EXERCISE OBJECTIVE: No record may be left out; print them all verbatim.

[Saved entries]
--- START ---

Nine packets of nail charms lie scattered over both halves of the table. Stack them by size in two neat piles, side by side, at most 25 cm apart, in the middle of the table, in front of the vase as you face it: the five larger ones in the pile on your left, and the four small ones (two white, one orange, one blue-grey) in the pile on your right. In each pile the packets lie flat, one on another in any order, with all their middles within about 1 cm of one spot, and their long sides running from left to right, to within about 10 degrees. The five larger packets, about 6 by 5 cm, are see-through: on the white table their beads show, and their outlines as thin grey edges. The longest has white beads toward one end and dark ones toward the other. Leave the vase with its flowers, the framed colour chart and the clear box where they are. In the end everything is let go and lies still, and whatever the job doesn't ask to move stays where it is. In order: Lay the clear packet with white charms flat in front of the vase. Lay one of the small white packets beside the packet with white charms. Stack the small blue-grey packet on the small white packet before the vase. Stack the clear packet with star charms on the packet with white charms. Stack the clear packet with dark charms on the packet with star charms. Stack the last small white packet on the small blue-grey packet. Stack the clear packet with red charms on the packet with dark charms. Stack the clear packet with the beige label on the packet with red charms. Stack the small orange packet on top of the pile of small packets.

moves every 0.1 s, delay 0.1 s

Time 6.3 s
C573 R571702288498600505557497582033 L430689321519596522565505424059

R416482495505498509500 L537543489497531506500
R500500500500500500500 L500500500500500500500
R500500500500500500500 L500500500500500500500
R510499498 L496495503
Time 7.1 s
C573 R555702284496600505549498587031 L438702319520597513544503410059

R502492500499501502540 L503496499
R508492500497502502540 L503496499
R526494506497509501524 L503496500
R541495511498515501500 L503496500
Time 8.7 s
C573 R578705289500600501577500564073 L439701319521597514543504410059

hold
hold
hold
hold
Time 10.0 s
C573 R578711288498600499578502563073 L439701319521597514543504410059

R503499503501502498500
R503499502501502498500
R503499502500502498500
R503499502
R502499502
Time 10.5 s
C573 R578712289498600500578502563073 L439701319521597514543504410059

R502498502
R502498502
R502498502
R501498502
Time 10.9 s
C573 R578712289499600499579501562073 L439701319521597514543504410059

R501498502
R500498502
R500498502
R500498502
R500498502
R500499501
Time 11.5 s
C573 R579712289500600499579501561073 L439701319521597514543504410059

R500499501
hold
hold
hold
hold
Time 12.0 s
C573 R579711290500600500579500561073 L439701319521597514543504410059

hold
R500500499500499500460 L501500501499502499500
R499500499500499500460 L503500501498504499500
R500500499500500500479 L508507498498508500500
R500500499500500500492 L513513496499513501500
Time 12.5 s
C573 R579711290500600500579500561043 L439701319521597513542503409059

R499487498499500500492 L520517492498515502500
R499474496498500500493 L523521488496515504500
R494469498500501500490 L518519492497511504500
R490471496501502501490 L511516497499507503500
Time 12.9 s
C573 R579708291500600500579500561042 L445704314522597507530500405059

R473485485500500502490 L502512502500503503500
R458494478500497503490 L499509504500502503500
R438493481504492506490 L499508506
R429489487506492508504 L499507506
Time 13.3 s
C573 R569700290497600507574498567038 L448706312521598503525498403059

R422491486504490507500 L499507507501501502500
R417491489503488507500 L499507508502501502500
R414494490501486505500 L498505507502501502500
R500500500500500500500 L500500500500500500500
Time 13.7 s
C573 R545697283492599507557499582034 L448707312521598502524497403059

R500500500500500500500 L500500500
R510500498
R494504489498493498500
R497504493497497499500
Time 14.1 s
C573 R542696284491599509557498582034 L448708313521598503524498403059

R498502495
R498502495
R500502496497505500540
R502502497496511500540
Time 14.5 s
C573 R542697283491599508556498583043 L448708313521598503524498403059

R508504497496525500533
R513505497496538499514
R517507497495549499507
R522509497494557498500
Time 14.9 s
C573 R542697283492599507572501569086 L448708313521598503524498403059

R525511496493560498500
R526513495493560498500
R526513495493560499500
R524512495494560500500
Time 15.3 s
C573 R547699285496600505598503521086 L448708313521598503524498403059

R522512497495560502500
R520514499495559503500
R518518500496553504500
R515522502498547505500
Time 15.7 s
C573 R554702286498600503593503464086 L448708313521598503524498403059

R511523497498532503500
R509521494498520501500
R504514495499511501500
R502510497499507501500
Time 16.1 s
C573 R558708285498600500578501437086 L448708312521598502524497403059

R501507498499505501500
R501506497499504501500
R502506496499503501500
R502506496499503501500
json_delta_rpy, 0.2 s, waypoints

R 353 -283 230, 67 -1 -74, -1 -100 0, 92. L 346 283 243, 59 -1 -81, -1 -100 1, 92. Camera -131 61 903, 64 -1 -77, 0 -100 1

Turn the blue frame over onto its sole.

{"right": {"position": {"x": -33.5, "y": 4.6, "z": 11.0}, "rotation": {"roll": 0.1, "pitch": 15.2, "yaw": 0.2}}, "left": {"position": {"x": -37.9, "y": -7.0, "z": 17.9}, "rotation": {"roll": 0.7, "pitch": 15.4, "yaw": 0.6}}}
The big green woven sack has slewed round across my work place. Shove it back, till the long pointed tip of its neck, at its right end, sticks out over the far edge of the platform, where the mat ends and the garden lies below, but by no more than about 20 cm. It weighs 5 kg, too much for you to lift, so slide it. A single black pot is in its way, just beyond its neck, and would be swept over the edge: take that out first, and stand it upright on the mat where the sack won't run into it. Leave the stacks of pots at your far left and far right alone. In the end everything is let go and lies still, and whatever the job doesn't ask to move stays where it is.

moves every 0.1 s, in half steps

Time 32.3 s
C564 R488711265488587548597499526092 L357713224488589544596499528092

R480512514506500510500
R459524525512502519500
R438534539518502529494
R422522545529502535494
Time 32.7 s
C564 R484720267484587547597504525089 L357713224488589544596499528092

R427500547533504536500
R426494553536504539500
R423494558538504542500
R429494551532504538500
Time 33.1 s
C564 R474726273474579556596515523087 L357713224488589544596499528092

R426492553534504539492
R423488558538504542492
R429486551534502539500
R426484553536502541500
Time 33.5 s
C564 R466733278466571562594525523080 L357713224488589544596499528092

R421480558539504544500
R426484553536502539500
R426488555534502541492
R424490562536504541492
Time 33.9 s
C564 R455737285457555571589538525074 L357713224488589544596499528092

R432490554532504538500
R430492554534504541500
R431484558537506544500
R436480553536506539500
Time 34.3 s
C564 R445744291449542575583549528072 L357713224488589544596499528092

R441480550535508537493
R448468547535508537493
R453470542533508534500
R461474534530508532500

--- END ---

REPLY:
Nine packets of nail charms lie scattered over both halves of the table. Stack them by size in two neat piles, side by side, at most 25 cm apart, in the middle of the table, in front of the vase as you face it: the five larger ones in the pile on your left, and the four small ones (two white, one orange, one blue-grey) in the pile on your right. In each pile the packets lie flat, one on another in any order, with all their middles within about 1 cm of one spot, and their long sides running from left to right, to within about 10 degrees. The five larger packets, about 6 by 5 cm, are see-through: on the white table their beads show, and their outlines as thin grey edges. The longest has white beads toward one end and dark ones toward the other. Leave the vase with its flowers, the framed colour chart and the clear box where they are. In the end everything is let go and lies still, and whatever the job doesn't ask to move stays where it is. In order: Lay the clear packet with white charms flat in front of the vase. Lay one of the small white packets beside the packet with white charms. Stack the small blue-grey packet on the small white packet before the vase. Stack the clear packet with star charms on the packet with white charms. Stack the clear packet with dark charms on the packet with star charms. Stack the last small white packet on the small blue-grey packet. Stack the clear packet with red charms on the packet with dark charms. Stack the clear packet with the beige label on the packet with red charms. Stack the small orange packet on top of the pile of small packets.

moves every 0.1 s, delay 0.1 s

Time 6.3 s
C573 R571702288498600505557497582033 L430689321519596522565505424059

R416482495505498509500 L537543489497531506500
R500500500500500500500 L500500500500500500500
R500500500500500500500 L500500500500500500500
R510499498 L496495503
Time 7.1 s
C573 R555702284496600505549498587031 L438702319520597513544503410059

R502492500499501502540 L503496499
R508492500497502502540 L503496499
R526494506497509501524 L503496500
R541495511498515501500 L503496500
Time 8.7 s
C573 R578705289500600501577500564073 L439701319521597514543504410059

hold
hold
hold
hold
Time 10.0 s
C573 R578711288498600499578502563073 L439701319521597514543504410059

R503499503501502498500
R503499502501502498500
R503499502500502498500
R503499502
R502499502
Time 10.5 s
C573 R578712289498600500578502563073 L439701319521597514543504410059

R502498502
R502498502
R502498502
R501498502
Time 10.9 s
C573 R578712289499600499579501562073 L439701319521597514543504410059

R501498502
R500498502
R500498502
R500498502
R500498502
R500499501
Time 11.5 s
C573 R579712289500600499579501561073 L439701319521597514543504410059

R500499501
hold
hold
hold
hold
Time 12.0 s
C573 R579711290500600500579500561073 L439701319521597514543504410059

hold
R500500499500499500460 L501500501499502499500
R499500499500499500460 L503500501498504499500
R500500499500500500479 L508507498498508500500
R500500499500500500492 L513513496499513501500
Time 12.5 s
C573 R579711290500600500579500561043 L439701319521597513542503409059

R499487498499500500492 L520517492498515502500
R499474496498500500493 L523521488496515504500
R494469498500501500490 L518519492497511504500
R490471496501502501490 L511516497499507503500
Time 12.9 s
C573 R579708291500600500579500561042 L445704314522597507530500405059

R473485485500500502490 L502512502500503503500
R458494478500497503490 L499509504500502503500
R438493481504492506490 L499508506
R429489487506492508504 L499507506
Time 13.3 s
C573 R569700290497600507574498567038 L448706312521598503525498403059

R422491486504490507500 L499507507501501502500
R417491489503488507500 L499507508502501502500
R414494490501486505500 L498505507502501502500
R500500500500500500500 L500500500500500500500
Time 13.7 s
C573 R545697283492599507557499582034 L448707312521598502524497403059

R500500500500500500500 L500500500
R510500498
R494504489498493498500
R497504493497497499500
Time 14.1 s
C573 R542696284491599509557498582034 L448708313521598503524498403059

R498502495
R498502495
R500502496497505500540
R502502497496511500540
Time 14.5 s
C573 R542697283491599508556498583043 L448708313521598503524498403059

R508504497496525500533
R513505497496538499514
R517507497495549499507
R522509497494557498500
Time 14.9 s
C573 R542697283492599507572501569086 L448708313521598503524498403059

R525511496493560498500
R526513495493560498500
R526513495493560499500
R524512495494560500500
Time 15.3 s
C573 R547699285496600505598503521086 L448708313521598503524498403059

R522512497495560502500
R520514499495559503500
R518518500496553504500
R515522502498547505500
Time 15.7 s
C573 R554702286498600503593503464086 L448708313521598503524498403059

R511523497498532503500
R509521494498520501500
R504514495499511501500
R502510497499507501500
Time 16.1 s
C573 R558708285498600500578501437086 L448708312521598502524497403059

R501507498499505501500
R501506497499504501500
R502506496499503501500
R502506496499503501500
json_delta_rpy, 0.2 s, waypoints

R 353 -283 230, 67 -1 -74, -1 -100 0, 92. L 346 283 243, 59 -1 -81, -1 -100 1, 92. Camera -131 61 903, 64 -1 -77, 0 -100 1

Turn the blue frame over onto its sole.

{"right": {"position": {"x": -33.5, "y": 4.6, "z": 11.0}, "rotation": {"roll": 0.1, "pitch": 15.2, "yaw": 0.2}}, "left": {"position": {"x": -37.9, "y": -7.0, "z": 17.9}, "rotation": {"roll": 0.7, "pitch": 15.4, "yaw": 0.6}}}
The big green woven sack has slewed round across my work place. Shove it back, till the long pointed tip of its neck, at its right end, sticks out over the far edge of the platform, where the mat ends and the garden lies below, but by no more than about 20 cm. It weighs 5 kg, too much for you to lift, so slide it. A single black pot is in its way, just beyond its neck, and would be swept over the edge: take that out first, and stand it upright on the mat where the sack won't run into it. Leave the stacks of pots at your far left and far right alone. In the end everything is let go and lies still, and whatever the job doesn't ask to move stays where it is.

moves every 0.1 s, in half steps

Time 32.3 s
C564 R488711265488587548597499526092 L357713224488589544596499528092

R480512514506500510500
R459524525512502519500
R438534539518502529494
R422522545529502535494
Time 32.7 s
C564 R484720267484587547597504525089 L357713224488589544596499528092

R427500547533504536500
R426494553536504539500
R423494558538504542500
R429494551532504538500
Time 33.1 s
C564 R474726273474579556596515523087 L357713224488589544596499528092

R426492553534504539492
R423488558538504542492
R429486551534502539500
R426484553536502541500
Time 33.5 s
C564 R466733278466571562594525523080 L357713224488589544596499528092

R421480558539504544500
R426484553536502539500
R426488555534502541492
R424490562536504541492
Time 33.9 s
C564 R455737285457555571589538525074 L357713224488589544596499528092

R432490554532504538500
R430492554534504541500
R431484558537506544500
R436480553536506539500
Time 34.3 s
C564 R445744291449542575583549528072 L357713224488589544596499528092

R441480550535508537493
R448468547535508537493
R453470542533508534500
R461474534530508532500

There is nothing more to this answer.